Do you have concerns about using AI in your business?
If so, you're not alone.
Sources: Forrester/KPMG/Deloitte 2024-2025
A mid-sized legal firm with 50 staff and offices in six different UK locations faced growing concerns regarding data privacy when integrating AI into their workflows.
The firm relied heavily on Microsoft 365 for document management, client communications and legal research but was cautious about using AI-powered tools like Co-Pilot due to potential risks of exposing confidential client information.
Legal professionals handle highly sensitive data, including case details, client records, and priveleged communications. Any expsoure of such information to AI systems, whether internally or externally, could lead to compliance violations and loss of client trust.
Given these concerns, the firm sought a solution that would allow them to harness AI efficiencies while ensuring complete control over data privacy.
Additionally, the firm was concerned that competitors were ahead in AI implementation, potentially giving them an edge in efficiency and client service. To stay competitive and future-proof their operations, they aimed to increase their output, with a projected 40% expansion of their client portfolio over the next year.
The firm identified several key challenges in adopting AI securely:
Data Sensitivity: Legal professionals manage highly confidential client data that must remain protected.
Compliance & Regulation: Adherence to UK GDPR and Law Society guidelines was crucial.
AI Trust Issues: There were concerns about AI models inadvertently learning from or storing sensitive case information.
Seamless Integration: The firm needed a tool that would work harmoniously with their legal case management systems without disrupting workflows.
Balancing AI Benefits & Risks: While AI could enhance research and document drafting, privacy risks made the firm hesitant to fully integrate these tools.
To address these concerns, the legal firm selected SELF as its self-hosted AI platform for the following reasons:
Self-Hosted AI Model: A configurable, on-premise, interactive platform with persistent memory and preference management, ensuring full control over AI processing and data security, eliminating reliance on externally accessed AI providers.
Zero-Knowledge Architecture: Ensuring that no external platforms are learning from legal data.
Compute Power Guidance: As the firm lacked the necessary cloud/hardware/software to run a self-hosted AI, SELF provided clear and concise guidance on acquiring the right infrastructure.
Authentic Industry Expertise: SELF was founded by an internationally recognised thought leader and author on privacy and data ethics, providing comfort that the underlying purpose of SELF is aligned with the motivations of the firm.
The legal firm implemented SELF in three stages over 20 weeks:
Discovery Phase (Weeks 1-4)
A discovery call identified the firm's AI needs and privacy concerns.
A virtual workshop helped define goals, such as integrating AI into legal research and document review workflows.

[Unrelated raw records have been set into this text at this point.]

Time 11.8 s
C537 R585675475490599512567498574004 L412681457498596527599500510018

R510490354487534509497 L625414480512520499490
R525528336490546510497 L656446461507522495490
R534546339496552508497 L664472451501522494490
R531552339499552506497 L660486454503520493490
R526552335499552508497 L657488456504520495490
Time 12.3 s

Budgeting & Maintenance Plan: The firm allocated a portion of its annual tech budget to ensure a cost-efficient implementation plan.

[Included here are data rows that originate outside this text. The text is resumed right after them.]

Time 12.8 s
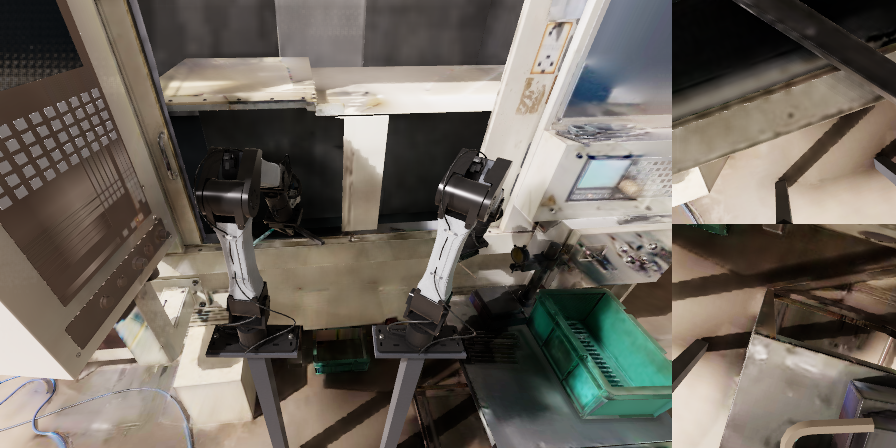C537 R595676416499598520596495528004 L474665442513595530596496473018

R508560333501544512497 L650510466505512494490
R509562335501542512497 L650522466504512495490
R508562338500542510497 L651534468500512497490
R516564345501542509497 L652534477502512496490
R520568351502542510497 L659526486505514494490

Configuration Phase (Weeks 5-14)
SELF developed the AI with the firm’s branding, legal terminology, and case-handling methodologies.
The AI was trained on legal documents, enabling it to assist lawyers with case research while maintaining privacy safeguards.

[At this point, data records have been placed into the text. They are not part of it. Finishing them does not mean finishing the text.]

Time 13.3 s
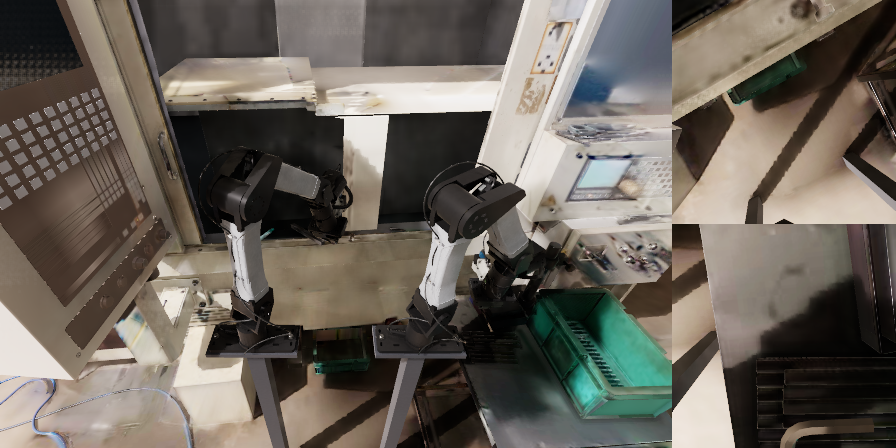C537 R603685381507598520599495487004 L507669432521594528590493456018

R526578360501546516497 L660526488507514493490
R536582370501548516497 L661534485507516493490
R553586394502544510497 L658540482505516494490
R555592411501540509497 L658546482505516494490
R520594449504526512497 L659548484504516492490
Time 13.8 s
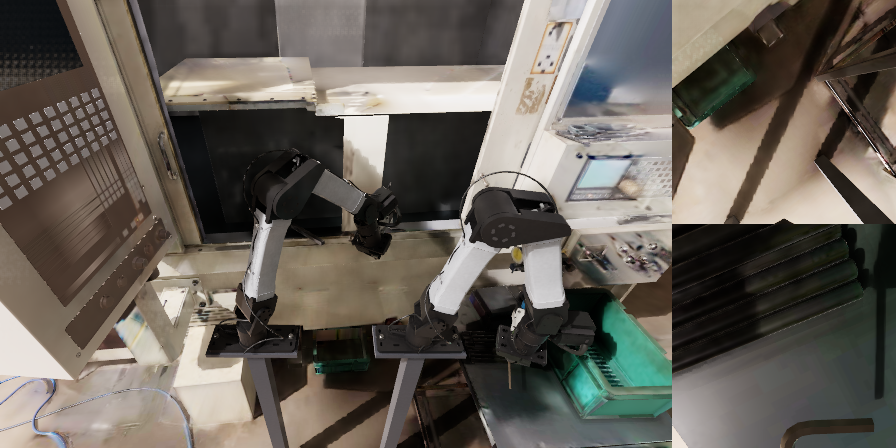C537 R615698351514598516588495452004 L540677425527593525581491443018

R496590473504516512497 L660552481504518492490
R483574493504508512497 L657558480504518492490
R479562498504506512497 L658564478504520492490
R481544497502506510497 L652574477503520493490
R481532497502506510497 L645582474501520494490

The firm’s IT team worked with the SELF Tech team to set up the necessary compute power required to host the AI in-house.
Integration Phase (Weeks 15-20)
The AI was deployed within the firm’s document management and case research systems.
Staff were trained on how to update AI knowledge with new case law and legal precedents.
The final system was tested and fine-tuned before the full launch.
By choosing SELF, the legal firm achieved:
4x Faster Document Review & Generation: AI-assisted legal research and document drafting reduced workload and improved efficiency across the firm.
Complete Compliance Confidence: Lawyers could use AI confidently, knowing all interactions remained within data protection regulations and never left the firm’s on-premises environment.
30% Cost Savings: Compared to other AI providers, SELF saved a substantial volume of expenses, allowing funds to be reallocated elsewhere.
Example Case Study:Conclusion
For legal firms, data privacy is paramount. By implementing SELF as a self-hosted AI solution, the law firm successfully harnessed AI’s potential while safeguarding client confidentiality.
As AI adoption in the legal industry grows, such solutions will become increasingly vital to ensuring compliance, trust, and operational efficiency.